Epigenetic silencing of lncRNA

As discussed previously, precise knockout of lncRNAs through CRISPR-mediated frame-shift mutagenesis within genomic loci could be rather challenging. Instead, inhibiting the expression of lncRNA via targeting active histone marks is a plausible alternative. Modulating the epigenome is a well-established application of CRISPR where dCas9 is traditionally fused with an epigenetic effector protein (such as DNA methyltransferase or histone modifiers) and targeted to specific genomic loci (reviewed in [92]).
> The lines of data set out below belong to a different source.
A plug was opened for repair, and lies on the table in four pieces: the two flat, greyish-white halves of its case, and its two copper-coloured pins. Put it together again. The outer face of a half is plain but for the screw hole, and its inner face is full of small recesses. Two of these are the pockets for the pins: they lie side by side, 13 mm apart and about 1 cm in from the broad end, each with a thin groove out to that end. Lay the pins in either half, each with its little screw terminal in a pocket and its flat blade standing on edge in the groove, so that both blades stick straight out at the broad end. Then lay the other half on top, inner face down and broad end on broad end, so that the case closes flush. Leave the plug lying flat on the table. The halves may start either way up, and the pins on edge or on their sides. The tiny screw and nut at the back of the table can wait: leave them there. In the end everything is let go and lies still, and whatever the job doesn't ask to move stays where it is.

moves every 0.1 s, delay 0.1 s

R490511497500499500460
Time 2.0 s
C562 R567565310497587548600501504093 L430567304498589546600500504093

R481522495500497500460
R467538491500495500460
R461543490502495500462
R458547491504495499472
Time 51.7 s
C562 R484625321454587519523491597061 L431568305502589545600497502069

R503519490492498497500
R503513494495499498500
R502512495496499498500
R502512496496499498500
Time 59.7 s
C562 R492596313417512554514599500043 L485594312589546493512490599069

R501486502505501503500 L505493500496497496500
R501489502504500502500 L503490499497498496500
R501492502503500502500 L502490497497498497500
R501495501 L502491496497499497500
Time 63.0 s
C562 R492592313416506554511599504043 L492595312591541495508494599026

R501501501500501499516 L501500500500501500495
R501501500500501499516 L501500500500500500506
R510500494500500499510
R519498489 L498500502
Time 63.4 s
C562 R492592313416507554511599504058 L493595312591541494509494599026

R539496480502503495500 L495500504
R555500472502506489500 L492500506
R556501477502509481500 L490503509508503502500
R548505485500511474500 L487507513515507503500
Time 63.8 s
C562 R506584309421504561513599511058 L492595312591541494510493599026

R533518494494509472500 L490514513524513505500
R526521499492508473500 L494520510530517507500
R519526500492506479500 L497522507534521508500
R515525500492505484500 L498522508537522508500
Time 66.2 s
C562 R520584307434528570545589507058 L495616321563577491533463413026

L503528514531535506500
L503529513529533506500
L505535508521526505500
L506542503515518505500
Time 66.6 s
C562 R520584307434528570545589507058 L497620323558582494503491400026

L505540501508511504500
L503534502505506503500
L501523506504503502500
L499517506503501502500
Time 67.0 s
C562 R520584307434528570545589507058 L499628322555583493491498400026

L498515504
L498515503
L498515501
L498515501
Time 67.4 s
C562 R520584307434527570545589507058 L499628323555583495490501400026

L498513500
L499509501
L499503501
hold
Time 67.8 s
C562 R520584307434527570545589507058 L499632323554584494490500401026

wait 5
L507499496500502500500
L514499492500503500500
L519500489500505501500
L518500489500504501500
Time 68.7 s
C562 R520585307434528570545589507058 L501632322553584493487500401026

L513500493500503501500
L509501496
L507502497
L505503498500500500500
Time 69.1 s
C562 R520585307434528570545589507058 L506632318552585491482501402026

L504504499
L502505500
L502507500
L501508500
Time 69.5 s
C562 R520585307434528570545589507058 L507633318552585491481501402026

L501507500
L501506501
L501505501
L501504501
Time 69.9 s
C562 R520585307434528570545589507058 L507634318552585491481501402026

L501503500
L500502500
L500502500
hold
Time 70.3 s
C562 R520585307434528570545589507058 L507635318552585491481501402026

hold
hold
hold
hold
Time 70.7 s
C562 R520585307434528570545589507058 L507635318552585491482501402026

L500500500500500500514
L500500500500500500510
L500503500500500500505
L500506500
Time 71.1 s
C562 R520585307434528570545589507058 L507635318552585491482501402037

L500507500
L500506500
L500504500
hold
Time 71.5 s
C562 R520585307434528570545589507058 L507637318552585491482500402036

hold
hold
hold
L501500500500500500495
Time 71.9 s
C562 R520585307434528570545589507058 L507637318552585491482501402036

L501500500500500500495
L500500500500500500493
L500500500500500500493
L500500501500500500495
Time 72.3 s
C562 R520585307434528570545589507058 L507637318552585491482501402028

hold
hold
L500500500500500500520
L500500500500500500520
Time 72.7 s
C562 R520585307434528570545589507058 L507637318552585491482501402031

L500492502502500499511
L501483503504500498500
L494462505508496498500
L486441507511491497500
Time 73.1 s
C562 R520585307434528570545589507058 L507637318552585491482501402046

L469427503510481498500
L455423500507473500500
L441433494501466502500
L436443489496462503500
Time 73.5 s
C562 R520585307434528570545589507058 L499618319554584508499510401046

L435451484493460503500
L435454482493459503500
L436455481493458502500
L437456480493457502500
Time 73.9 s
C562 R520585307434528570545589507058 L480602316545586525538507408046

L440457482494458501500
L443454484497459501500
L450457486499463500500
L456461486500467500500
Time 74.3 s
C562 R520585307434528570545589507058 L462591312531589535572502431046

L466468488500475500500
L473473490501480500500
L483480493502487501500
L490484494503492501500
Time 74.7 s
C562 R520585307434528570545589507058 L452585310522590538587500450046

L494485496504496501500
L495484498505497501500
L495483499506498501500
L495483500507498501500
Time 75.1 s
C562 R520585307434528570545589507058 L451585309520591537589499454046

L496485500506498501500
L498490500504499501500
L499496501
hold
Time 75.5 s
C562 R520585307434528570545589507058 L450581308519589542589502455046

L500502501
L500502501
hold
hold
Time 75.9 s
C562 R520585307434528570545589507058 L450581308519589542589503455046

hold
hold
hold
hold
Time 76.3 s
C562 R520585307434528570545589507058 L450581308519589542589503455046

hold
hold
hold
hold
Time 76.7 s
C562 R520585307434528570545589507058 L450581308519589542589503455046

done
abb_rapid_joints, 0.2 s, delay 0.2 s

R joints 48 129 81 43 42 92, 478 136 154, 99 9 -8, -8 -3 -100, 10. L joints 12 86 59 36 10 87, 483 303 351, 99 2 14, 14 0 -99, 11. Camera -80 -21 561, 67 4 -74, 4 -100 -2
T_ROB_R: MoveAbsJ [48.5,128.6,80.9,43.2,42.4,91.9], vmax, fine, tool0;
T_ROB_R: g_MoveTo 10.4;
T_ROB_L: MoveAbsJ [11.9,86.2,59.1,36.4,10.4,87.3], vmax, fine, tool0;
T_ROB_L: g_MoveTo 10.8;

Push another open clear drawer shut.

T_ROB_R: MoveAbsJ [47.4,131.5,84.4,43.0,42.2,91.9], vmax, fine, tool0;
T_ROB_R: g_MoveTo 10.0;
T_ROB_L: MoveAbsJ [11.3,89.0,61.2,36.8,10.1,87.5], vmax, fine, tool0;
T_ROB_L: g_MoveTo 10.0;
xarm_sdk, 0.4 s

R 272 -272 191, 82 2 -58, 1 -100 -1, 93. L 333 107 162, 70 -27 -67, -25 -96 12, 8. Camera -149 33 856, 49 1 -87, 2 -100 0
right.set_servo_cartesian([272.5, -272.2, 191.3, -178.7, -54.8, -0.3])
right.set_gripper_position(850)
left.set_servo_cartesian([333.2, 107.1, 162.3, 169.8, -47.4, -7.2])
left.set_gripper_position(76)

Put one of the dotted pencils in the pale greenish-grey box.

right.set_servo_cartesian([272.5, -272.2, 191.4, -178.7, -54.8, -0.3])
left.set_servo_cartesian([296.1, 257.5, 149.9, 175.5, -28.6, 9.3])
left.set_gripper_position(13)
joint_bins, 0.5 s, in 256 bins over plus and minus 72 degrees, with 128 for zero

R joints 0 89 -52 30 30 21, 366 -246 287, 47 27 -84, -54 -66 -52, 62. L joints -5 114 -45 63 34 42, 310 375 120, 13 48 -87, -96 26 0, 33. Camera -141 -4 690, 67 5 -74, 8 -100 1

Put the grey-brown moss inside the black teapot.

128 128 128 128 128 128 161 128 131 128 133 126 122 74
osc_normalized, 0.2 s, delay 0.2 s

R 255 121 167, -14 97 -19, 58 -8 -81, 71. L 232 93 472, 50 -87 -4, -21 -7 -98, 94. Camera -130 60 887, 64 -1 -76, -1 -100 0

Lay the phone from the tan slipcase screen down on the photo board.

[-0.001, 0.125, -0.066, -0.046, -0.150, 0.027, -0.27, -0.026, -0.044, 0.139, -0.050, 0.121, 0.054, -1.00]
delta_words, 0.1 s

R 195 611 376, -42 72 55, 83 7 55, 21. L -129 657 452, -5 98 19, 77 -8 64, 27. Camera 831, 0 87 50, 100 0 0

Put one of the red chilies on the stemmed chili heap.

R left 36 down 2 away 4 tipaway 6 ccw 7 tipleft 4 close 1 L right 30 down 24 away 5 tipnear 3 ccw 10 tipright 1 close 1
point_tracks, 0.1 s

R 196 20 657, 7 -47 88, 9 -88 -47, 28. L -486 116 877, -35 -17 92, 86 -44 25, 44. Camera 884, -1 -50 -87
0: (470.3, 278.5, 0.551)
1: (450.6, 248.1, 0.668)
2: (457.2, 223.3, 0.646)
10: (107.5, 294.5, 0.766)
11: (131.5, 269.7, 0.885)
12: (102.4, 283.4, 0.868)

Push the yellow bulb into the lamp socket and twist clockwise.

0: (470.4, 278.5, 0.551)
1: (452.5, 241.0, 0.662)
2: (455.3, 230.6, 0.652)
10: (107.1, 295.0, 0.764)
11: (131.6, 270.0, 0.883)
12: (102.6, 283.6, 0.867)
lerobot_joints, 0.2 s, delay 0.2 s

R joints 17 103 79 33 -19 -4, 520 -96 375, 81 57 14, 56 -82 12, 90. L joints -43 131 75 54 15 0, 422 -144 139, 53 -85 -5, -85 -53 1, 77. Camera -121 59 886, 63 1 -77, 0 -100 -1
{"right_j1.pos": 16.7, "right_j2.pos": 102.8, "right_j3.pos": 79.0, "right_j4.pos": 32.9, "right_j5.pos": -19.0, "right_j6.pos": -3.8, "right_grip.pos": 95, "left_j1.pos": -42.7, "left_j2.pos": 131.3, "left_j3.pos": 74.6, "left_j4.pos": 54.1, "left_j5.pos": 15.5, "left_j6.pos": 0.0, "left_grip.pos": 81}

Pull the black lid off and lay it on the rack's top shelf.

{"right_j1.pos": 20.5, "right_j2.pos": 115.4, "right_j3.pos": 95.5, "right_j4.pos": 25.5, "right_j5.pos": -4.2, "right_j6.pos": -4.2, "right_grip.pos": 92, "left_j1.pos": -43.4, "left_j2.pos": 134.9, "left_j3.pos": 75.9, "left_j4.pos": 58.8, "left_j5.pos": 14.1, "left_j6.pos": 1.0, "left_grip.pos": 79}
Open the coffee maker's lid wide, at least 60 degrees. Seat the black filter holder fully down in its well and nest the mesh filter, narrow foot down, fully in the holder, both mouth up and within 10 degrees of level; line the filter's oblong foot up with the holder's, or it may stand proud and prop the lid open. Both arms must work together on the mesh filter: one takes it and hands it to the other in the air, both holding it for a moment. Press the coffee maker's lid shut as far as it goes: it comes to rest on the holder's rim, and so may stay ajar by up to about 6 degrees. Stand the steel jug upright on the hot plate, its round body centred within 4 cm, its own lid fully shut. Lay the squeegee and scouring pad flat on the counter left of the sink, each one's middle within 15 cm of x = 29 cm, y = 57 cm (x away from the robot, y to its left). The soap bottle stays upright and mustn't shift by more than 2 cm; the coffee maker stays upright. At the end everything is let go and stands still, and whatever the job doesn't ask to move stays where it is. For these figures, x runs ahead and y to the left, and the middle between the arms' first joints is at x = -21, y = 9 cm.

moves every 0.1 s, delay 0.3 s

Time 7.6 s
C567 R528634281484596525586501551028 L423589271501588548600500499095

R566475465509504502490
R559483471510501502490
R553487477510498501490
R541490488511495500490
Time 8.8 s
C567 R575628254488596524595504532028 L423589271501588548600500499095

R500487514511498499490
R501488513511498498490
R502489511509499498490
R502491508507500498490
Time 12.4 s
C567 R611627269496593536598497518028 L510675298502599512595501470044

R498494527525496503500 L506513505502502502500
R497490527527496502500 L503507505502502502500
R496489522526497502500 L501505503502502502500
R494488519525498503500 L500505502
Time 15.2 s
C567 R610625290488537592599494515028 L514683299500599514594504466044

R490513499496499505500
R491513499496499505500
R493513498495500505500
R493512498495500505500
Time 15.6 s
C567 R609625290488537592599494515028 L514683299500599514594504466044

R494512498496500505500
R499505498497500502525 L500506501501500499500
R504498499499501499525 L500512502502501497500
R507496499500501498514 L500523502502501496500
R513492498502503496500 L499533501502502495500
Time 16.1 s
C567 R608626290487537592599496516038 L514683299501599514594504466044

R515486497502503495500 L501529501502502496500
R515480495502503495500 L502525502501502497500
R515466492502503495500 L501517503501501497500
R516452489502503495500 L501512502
Recently, Janga et al. [93] developed for the first time a universal CRISPR-mediated knockout approach guided by epigenetic marks, that enables robust silencing of ncRNA loci through the excision of active histone marks (Fig. 3c). The method builds on previous work showing an overlap between the active mark histone H3 lysine 4 tri-methylation (H3K4me3) and DNase I hypersensitivity around the TSSs of most genes, and thus enables targeting loci that are poorly annotated [94]. Excision of TSS-associated active epigenetic signatures of ncRNAs genes successfully inhibited several microRNAs as well as the lncRNA MALAT1, which is constitutively transcribed in human monocytes. Although the results confirmed a role of miR-146a and miR-155 in regulating inflammatory response, they indicated no significant role of MALAT1. This epigenetically guided CRISPR-based approach represents a ncRNA knockout strategy with minimal alteration of the genomic sequence. By capitalizing on this approach, improved CRISPR libraries that alter the epigenetic code rather than the underlying sequences could be developed for systematic loss-of-function screenings of lncRNAs.

Visualization of lncRNAs

Fusion of DNA-binding proteins and fluorescent proteins (e.g. GFP) enables in principle imaging of specific genomic loci. Recently, several applications of CRISPR technology have enabled chromatin visualization via linking dCas9 to a fluorescent tag either through direct protein fusion or through an RNA scaffold. Using GFP–dCas9 fusion protein combined with an array of gRNAs tiled over a certain genomic locus enables visualization of non-repetitive genomic regions, a strategy that was used with several loci (reviewed in [95]). Similar to DNA imaging, RNA imaging is seemingly feasible using conventional methods such as fluorescent in situ hybridization (FISH) [96]. Nonetheless, efficient visualization of lncRNAs could be rather challenging with complementary FISH probes. The lncRNA XIST, for example, appeared as a low-resolution ‘cloud’, due to its considerably large size and complex secondary structure as well as the condensed nature of the surrounding repressed chromatin that limit the access of FISH probes [97]. Following the strategy of using dCas9–GFP fusion protein, combined with multiple sgRNAs and immunofluorescence, Wasko et al. were able to visualize the prototypical lncRNA Xist in female fibroblast cell line [98] (Fig. 3e). Expectedly, the images showed nuclear co-localization of both Xist and the repressive histone marks H3K27me3.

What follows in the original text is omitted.